Idiopathic normal pressure hydrocephalus (iNPH) is frequently underdiagnosed due to non-specific symptoms and the risks of invasive testing. While disproportionately enlarged subarachnoid space hydrocephalus (DESH) is a hallmark imaging feature, manual assessment is subjective and qualitative. We developed the Disproportionately Elevated Sulcal Index (DESI), a fully automated deep learning-based volumetric biomarker, to objectively quantify these morphological changes. We trained a U-Net model with an EfficientNet-B0 encoder on T1-weighted MRI scans from the Baltimore Longitudinal Study of Aging and Johns Hopkins Clinic (n=1,248) to segment Sylvian fissures and superior sulcal spaces. DESI was defined as the volumetric ratio of the Sylvian fissure to superior sulci within an AC-PC aligned wedge. The model was externally validated on the multi-site PENS trial dataset (n=94), comparing NPH patients against healthy controls and participants with Alzheimer's disease and vascular dementia. In external validation, DESI demonstrated high diagnostic accuracy.
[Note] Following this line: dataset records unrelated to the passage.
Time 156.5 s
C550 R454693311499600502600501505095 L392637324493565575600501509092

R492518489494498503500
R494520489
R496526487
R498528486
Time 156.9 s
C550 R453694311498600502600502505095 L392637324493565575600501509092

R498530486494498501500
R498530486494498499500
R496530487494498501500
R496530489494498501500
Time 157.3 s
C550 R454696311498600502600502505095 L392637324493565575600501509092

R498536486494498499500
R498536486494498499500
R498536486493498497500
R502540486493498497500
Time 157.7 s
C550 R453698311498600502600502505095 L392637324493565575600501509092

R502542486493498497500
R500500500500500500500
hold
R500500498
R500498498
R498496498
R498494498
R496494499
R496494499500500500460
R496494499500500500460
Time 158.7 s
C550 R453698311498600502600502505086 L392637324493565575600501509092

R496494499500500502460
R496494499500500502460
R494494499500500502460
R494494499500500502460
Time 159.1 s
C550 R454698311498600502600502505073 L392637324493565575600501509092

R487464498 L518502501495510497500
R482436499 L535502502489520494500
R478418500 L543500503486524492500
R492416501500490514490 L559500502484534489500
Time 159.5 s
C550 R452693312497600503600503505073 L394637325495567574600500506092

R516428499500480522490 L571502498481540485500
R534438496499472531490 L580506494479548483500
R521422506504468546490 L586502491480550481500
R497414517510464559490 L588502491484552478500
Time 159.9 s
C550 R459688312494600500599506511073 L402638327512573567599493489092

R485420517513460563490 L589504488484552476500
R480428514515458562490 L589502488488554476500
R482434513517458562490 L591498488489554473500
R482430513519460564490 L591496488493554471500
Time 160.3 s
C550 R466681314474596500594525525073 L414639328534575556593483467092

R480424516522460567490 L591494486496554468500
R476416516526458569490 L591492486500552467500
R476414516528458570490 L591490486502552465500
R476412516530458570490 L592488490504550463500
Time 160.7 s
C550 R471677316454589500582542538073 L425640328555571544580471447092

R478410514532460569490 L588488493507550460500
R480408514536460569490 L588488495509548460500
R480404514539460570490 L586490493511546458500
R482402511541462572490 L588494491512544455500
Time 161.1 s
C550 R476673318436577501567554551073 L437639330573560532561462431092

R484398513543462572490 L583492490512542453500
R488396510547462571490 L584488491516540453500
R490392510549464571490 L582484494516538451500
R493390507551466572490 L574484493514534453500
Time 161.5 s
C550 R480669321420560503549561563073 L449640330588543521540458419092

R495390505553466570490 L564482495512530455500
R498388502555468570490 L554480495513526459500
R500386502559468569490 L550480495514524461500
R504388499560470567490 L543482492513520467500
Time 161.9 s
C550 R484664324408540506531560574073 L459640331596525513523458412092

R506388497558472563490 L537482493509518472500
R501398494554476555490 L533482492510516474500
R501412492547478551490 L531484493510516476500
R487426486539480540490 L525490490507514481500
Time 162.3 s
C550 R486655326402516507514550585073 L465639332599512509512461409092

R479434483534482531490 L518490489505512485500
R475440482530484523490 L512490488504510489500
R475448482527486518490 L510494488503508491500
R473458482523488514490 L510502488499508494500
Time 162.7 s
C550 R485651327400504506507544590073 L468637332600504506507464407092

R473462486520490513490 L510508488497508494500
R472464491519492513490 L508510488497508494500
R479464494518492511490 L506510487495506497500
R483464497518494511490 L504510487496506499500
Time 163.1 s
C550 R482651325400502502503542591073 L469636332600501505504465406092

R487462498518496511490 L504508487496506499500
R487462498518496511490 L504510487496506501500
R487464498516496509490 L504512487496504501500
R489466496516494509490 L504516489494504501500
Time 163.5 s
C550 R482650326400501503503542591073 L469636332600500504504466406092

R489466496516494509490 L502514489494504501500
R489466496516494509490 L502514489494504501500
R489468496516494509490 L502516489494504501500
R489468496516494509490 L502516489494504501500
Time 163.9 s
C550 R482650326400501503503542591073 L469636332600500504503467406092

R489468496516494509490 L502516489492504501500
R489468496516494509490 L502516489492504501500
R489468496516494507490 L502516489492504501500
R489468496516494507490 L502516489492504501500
The index distinguished NPH patients with DESH features from non-DESH NPH cases with an Area Under the Curve (AUC) of 0.97. When differentiating NPH with DESH from a pooled group of healthy controls and neurodegenerative mimics, DESI achieved an AUC of 0.99 (sensitivity 98%, specificity 100%). In a broad comparison of all NPH cases versus all non-NPH groups, DESI maintained an AUC of 0.94. DESI provides a robust, fully automated quantification of sulcal disproportion that effectively differentiates iNPH from normal aging and neurodegenerative mimics. This continuous, non-invasive metric offers a scalable tool for accurate iNPH screening and patient stratification in clinical settings.